Larger batch size can improve the throughput of mixed ghost clipping to be 3 times faster than existing DP training methods. On all models we tested, the slowdown is at most 2 times to the regular training.
We support general optimizers and clipping functions. Loading vision models from codebases such as timm and torchvision, our method can privately train VGG, ResNet, Wide ResNet, ResNeXt, etc. with a few additional lines of code.
We demonstrate DP training of convolutional Vision Transformers (up to 300 million parameters, again 10% memory overhead and less than 200% slowdonw than non-private training). We improve from previous SOTA 67.4% accuracy to 83.0% accuracy at eps=1 on CIFAR100, and to 96.7% accuracy at eps=1 on CIFAR10.

🍻 Examples

To DP training models on CIFAR10 and CIFAR100, one can run

python -m cifar_DP --lr 0.001 --epochs 3 --model beit_large_patch16_224

Arguments:

--lr: learning rate, default is 0.001
--epochs: number of epochs, default is 1
--model: name of models in timm, default is resnet18; see supported models below
--cifar_data: dataset to train, CIFAR10 (default) or CIFAR100
--eps: privacy budget, default is 2
--grad_norm: per-sample gradient clipping norm, default is 0.1
--mode: which DP clipping algorithm to use, one of ghost_mixed(default; the mixed ghost clipping), ghost (the ghost clipping), non-ghost (the Opacus approach), non-private (standard non-DP training)
--bs: logical batch size that determines the convergence and accuracy, but not the memory nor speed; default is 1000
--mini_bs: virtual or physical batch size for the gradient accumulation, which determines the memory and speed of training; default is 50
--pretrained: whether to use pretrained model from timm, default is True

🚀 Getting Started

Privately training vision models is simple:

Create the model and any optimizer
Attach this optimizer to our PrivacyEngine (this essentially adds Pytorch hooks for per-sample clipping)
Compute per-example losses (setting reduction=='none') for a mini-batch of data
Pass the loss to optimizer.step or optimizer.virtual_step without calling the backward function (this is implicitly called inside PrivacyEngine)

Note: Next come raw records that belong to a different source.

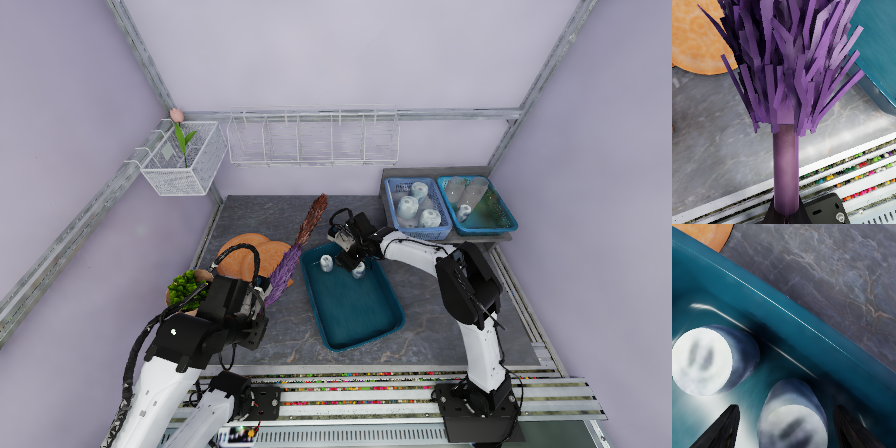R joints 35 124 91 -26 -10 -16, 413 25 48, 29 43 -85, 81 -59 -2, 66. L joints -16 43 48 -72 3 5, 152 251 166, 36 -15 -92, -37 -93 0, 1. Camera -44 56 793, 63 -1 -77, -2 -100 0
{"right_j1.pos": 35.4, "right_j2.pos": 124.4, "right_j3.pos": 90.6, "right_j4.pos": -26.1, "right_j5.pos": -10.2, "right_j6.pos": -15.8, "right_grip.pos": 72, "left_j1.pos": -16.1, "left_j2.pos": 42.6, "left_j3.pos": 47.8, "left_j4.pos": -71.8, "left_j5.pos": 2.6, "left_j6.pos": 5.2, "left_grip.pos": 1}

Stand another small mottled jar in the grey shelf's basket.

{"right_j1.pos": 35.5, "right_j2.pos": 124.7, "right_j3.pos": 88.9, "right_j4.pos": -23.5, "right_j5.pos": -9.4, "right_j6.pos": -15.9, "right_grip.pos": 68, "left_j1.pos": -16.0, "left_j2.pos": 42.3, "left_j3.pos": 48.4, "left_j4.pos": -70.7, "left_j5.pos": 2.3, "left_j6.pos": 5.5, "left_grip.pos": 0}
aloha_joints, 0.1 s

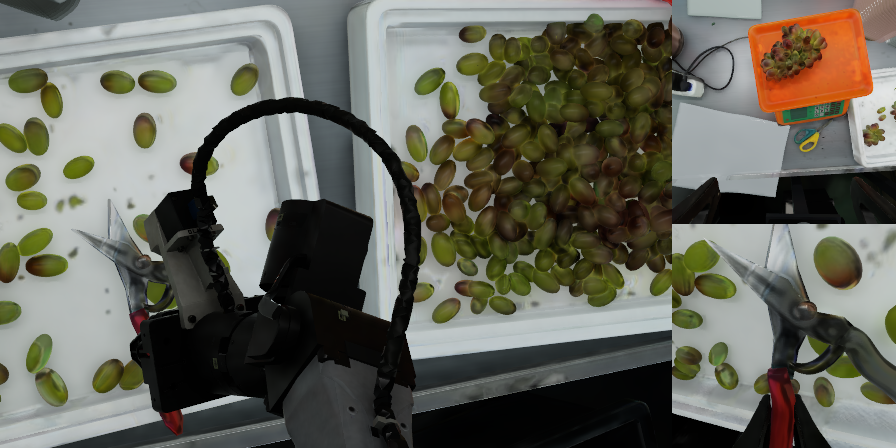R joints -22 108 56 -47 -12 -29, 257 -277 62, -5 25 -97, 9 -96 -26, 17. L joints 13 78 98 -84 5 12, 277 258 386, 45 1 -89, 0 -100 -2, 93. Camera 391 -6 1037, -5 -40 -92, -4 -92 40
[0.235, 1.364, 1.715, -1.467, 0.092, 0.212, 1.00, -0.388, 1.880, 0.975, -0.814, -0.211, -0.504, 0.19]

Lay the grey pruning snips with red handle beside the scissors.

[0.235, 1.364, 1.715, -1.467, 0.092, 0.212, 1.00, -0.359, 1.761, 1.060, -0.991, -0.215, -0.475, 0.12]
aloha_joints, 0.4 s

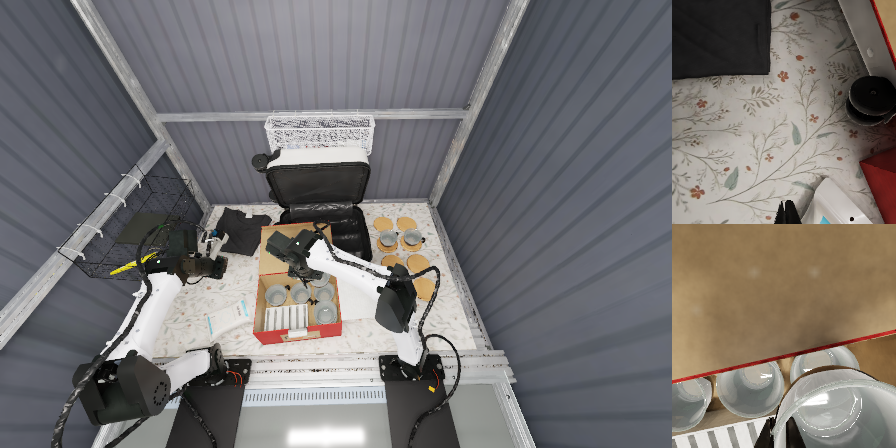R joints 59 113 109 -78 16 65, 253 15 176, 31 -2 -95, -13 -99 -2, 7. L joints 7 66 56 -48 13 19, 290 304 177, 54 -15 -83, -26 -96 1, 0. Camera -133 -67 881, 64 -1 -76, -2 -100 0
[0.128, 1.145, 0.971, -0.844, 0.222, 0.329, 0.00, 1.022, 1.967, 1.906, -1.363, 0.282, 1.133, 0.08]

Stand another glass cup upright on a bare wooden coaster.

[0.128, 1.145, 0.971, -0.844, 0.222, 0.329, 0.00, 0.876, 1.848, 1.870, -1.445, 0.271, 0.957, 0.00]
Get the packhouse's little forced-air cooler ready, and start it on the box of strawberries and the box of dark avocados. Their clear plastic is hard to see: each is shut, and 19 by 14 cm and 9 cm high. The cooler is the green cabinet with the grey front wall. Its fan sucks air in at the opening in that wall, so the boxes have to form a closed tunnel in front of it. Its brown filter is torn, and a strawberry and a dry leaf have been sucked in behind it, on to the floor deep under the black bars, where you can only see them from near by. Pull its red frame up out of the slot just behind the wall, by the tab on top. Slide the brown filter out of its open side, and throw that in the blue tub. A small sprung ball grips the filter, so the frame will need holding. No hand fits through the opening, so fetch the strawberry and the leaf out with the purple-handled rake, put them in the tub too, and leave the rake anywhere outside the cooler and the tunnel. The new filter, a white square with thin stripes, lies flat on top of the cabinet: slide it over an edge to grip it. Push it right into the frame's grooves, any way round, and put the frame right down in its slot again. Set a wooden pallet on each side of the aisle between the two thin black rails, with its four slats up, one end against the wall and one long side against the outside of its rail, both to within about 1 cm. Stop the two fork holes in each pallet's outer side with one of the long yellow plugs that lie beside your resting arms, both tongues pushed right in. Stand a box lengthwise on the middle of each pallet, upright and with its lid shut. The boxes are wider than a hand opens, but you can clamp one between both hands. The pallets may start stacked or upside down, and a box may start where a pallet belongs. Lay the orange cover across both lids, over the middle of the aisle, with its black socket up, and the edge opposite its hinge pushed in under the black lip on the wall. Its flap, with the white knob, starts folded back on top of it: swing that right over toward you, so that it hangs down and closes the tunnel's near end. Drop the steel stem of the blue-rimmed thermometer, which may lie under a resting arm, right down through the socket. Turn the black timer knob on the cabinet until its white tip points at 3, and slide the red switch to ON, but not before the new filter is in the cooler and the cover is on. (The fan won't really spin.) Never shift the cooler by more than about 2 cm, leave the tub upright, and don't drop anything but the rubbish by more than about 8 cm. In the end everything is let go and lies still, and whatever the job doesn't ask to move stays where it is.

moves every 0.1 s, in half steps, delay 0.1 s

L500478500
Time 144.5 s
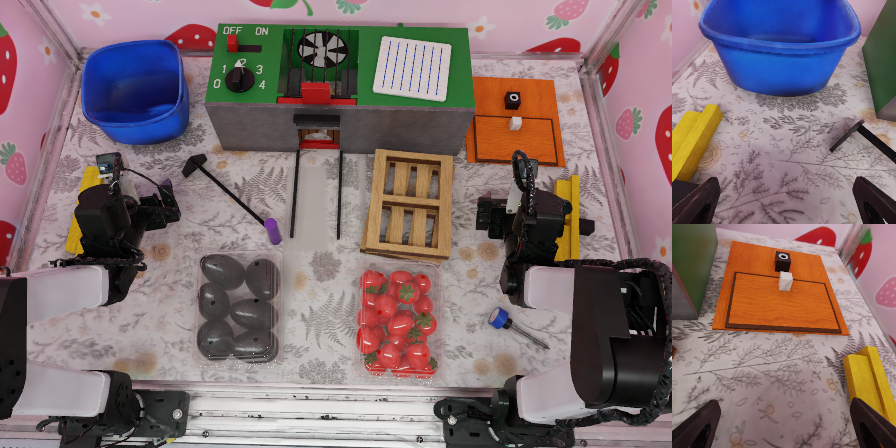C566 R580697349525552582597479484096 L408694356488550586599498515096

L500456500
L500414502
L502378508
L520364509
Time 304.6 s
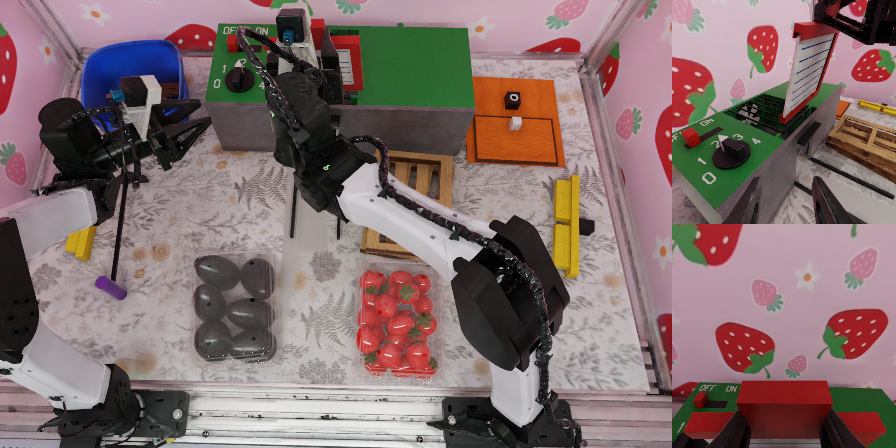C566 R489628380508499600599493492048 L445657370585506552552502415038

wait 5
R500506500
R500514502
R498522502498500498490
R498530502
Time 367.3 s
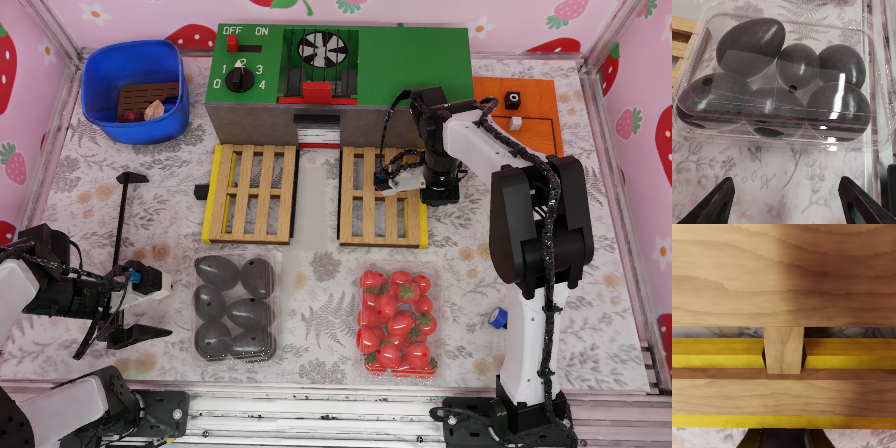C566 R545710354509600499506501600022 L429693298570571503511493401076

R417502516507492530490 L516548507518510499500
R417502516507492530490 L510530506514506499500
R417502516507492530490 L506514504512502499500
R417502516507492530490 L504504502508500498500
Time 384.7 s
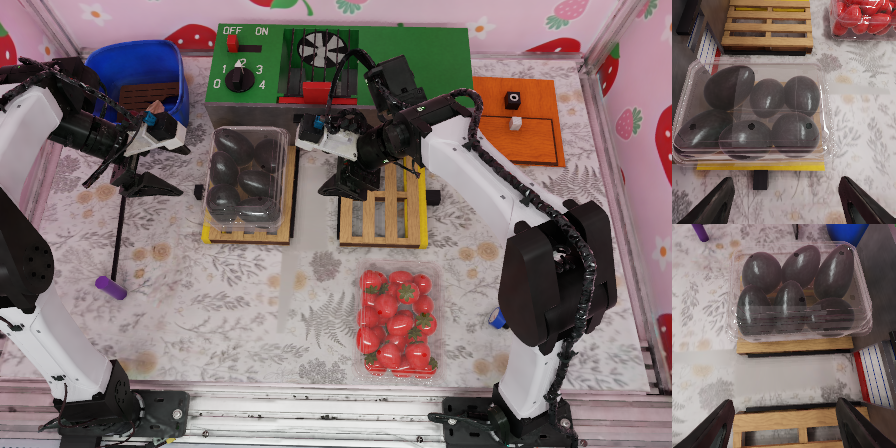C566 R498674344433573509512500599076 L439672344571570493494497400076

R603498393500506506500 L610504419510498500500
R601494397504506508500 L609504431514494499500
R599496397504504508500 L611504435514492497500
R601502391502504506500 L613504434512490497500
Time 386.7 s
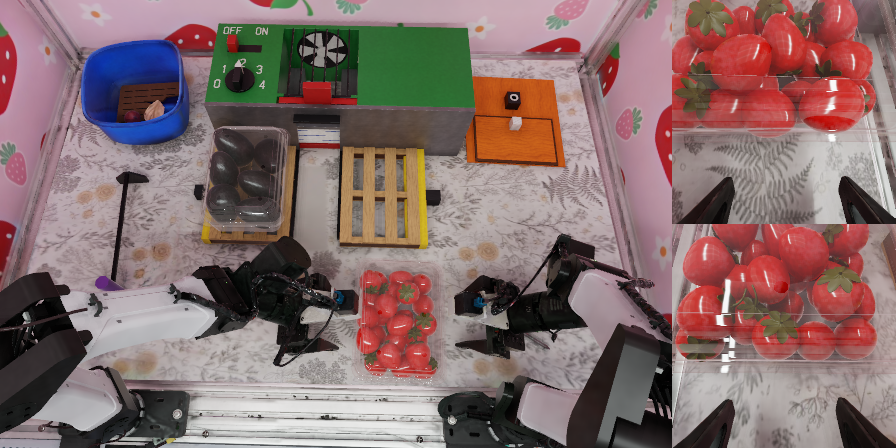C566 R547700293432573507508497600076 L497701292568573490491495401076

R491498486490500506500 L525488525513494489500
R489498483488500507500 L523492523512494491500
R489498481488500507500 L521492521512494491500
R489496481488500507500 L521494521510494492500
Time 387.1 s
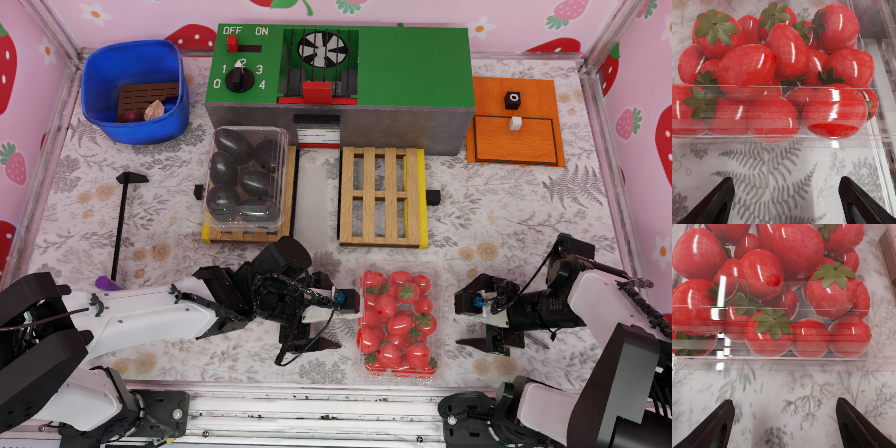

Below is a quick example of using our codebase for training CNN models with mixed ghost clipping:

import torchvision, torch, opacus
from private_vision import PrivacyEngine

model = torchvision.models.resnet18()

# replace BatchNorm by GroupNorm or LayerNorm
model=opacus.validators.ModuleValidator.fix(model)

optimizer = torch.optim.Adam(params=model.parameters(), lr=1e-4)
privacy_engine = PrivacyEngine(
    model,
    batch_size=256,
    sample_size=50000,
    epochs=3,
    max_grad_norm=0.1,
    target_epsilon=3,
    ghost_clipping=True,
    mixed=True,
    )
privacy_engine.attach(optimizer)

# Same training procedure, e.g. data loading, forward pass, logits...
loss = F.cross_entropy(model(batch), labels, reduction="none")
# do not use loss.backward()
optimizer.step(loss=loss)

In the above PrivacyEngine, which shares the design of Opacus v0.15 (see how to use keywords like max_grad_norm and target_epsilon in https://github.com/pytorch/opacus/blob/v0.15.0/opacus/privacy_engine.py),

setting ghost_clipping=True, mixed=True implements the best method, mixed ghost clipping;
setting ghost_clipping=True, mixed=False implements the ghost clipping, which are very memory-costly for large images (e.g. failing to fit a single 400X400 image into ResNet18 with a 16GB GPU);
setting ghost_clipping=False implements a similar approach to Opacus, which needs to instantiate the per-sample gradients that are very memory-costly.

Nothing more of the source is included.